AI Top-of-Mind for 7.8.24: NIM

dave ginsburg
AI.society
Published in
5 min read3 days ago

Today: Nvidia NIM, five levels of AI agents, AI for mental health, more on power consumption, and 100,000 cats

Top-of-mind for today is Nvidia’s ‘NIM.’ Suhaib Arshad writing in ‘Towards AI’ offers a deep dive on its capabilities including text generation and multimodal, as well as how to deploy. From the post:

Nvidia Inference Microservice (NIM): In simple terms, NIM is a collection of cloud-native microservices that help in deployment of generative AI models on GPU-accelerated workstations, cloud environments, and data centers.

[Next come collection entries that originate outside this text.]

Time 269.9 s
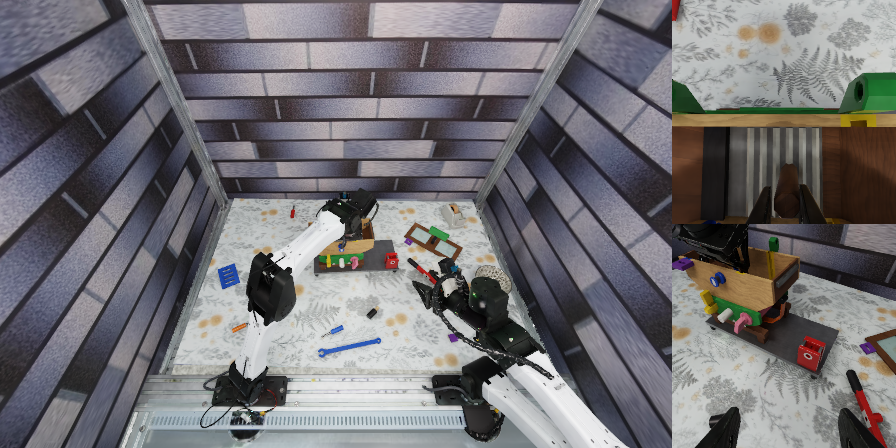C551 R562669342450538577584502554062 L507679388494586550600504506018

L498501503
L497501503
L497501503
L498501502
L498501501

They reduce the overall time taken for a generative model to reach the market, hence streamlining the entire process from development to production for enterprises.

Source: Nvidia

Next is ‘McKinsey’ with a new podcast from Reid Hoffman. From the abstract:

The advent of steam power in the late 18th century utterly transformed manufacturing, transportation, and construction. A new kind of upheaval is already under way — one that will energize all language-based capabilities, including communication, reasoning, analysis, sales, and marketing. In this episode of the At the Edge podcast, Reid Hoffman, a partner at venture capital firm Greylock Partners, and cofounder of LinkedIn and Inflection AI, speaks with McKinsey’s Lareina Yee about the generative AI revolution and how it can teach users to understand and harness its power.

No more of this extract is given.